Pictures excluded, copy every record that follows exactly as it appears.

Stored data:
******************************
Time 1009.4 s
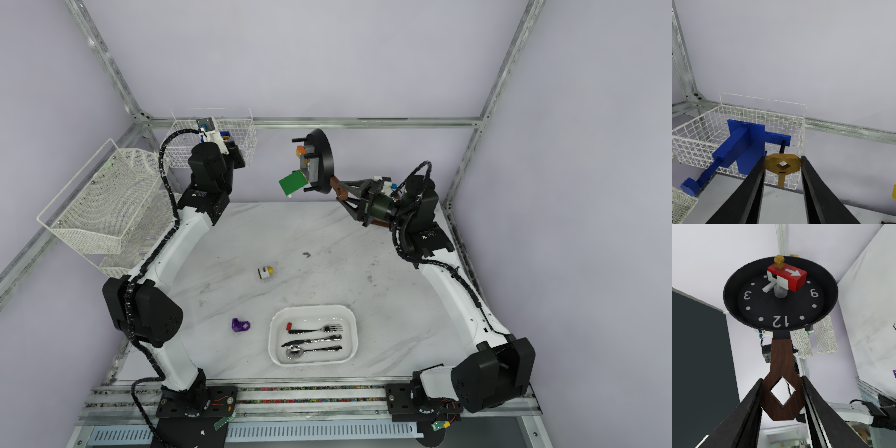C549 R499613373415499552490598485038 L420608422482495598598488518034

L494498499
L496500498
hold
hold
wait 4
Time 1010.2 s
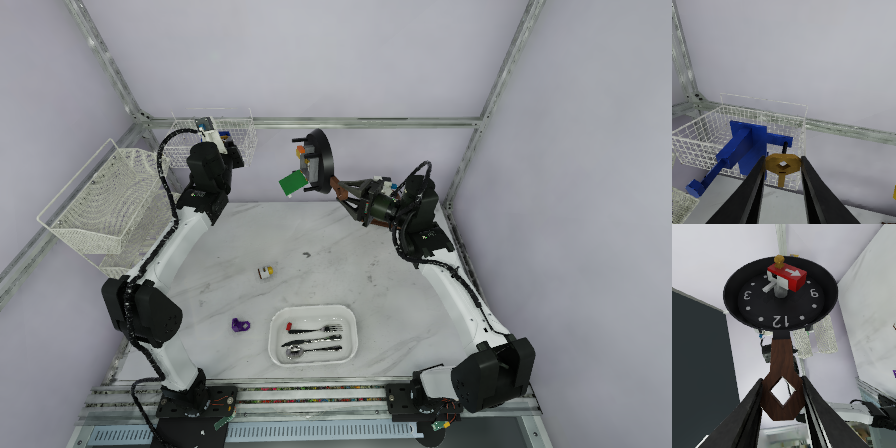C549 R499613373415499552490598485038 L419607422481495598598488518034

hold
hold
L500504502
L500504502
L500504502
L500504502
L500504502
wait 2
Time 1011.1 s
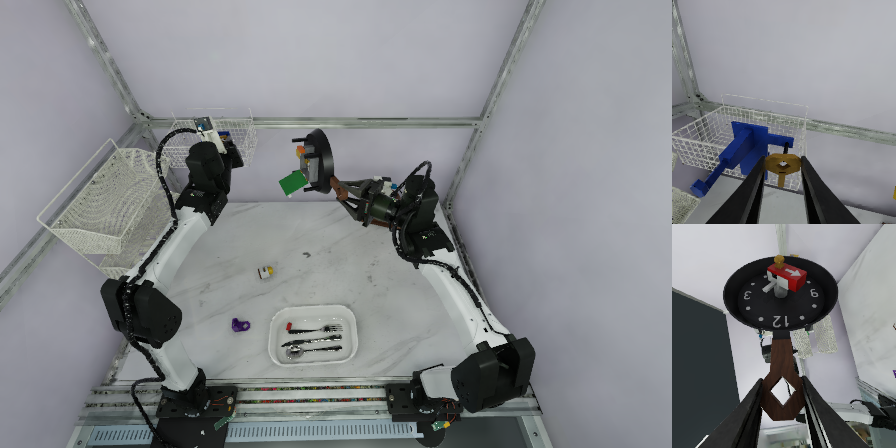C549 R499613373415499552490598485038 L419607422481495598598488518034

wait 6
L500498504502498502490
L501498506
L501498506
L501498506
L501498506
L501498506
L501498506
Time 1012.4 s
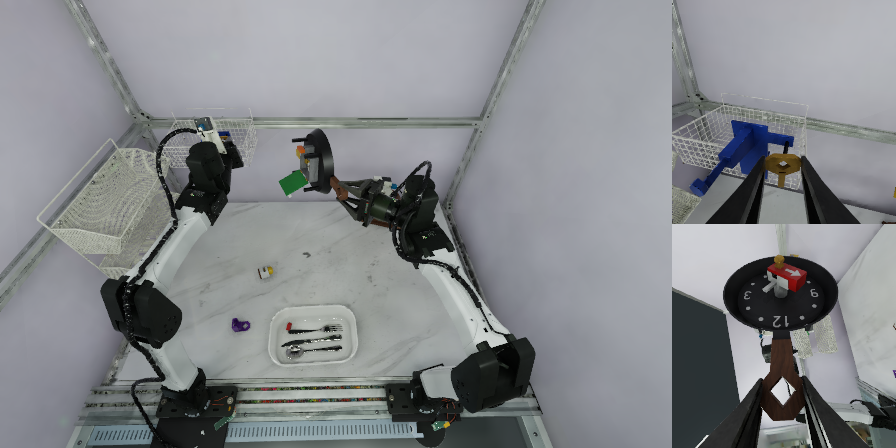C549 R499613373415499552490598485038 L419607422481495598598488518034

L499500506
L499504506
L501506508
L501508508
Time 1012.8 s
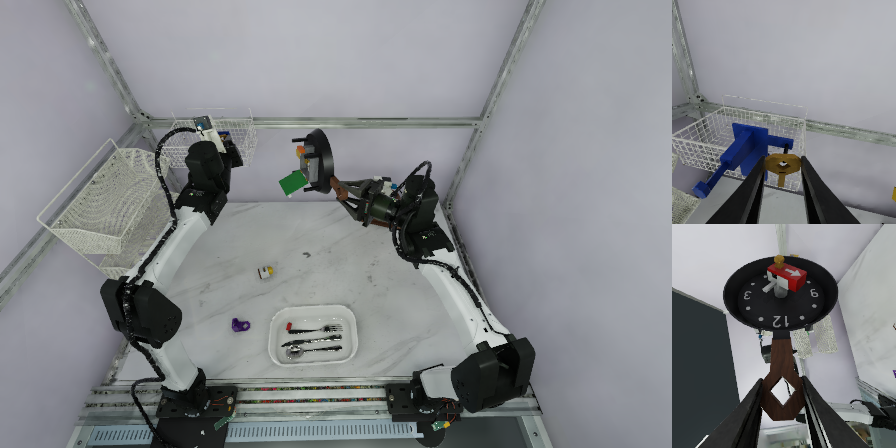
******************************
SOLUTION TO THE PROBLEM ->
Time 1009.4 s
C549 R499613373415499552490598485038 L420608422482495598598488518034

L494498499
L496500498
hold
hold
wait 4
Time 1010.2 s
C549 R499613373415499552490598485038 L419607422481495598598488518034

hold
hold
L500504502
L500504502
L500504502
L500504502
L500504502
wait 2
Time 1011.1 s
C549 R499613373415499552490598485038 L419607422481495598598488518034

wait 6
L500498504502498502490
L501498506
L501498506
L501498506
L501498506
L501498506
L501498506
Time 1012.4 s
C549 R499613373415499552490598485038 L419607422481495598598488518034

L499500506
L499504506
L501506508
L501508508
Time 1012.8 s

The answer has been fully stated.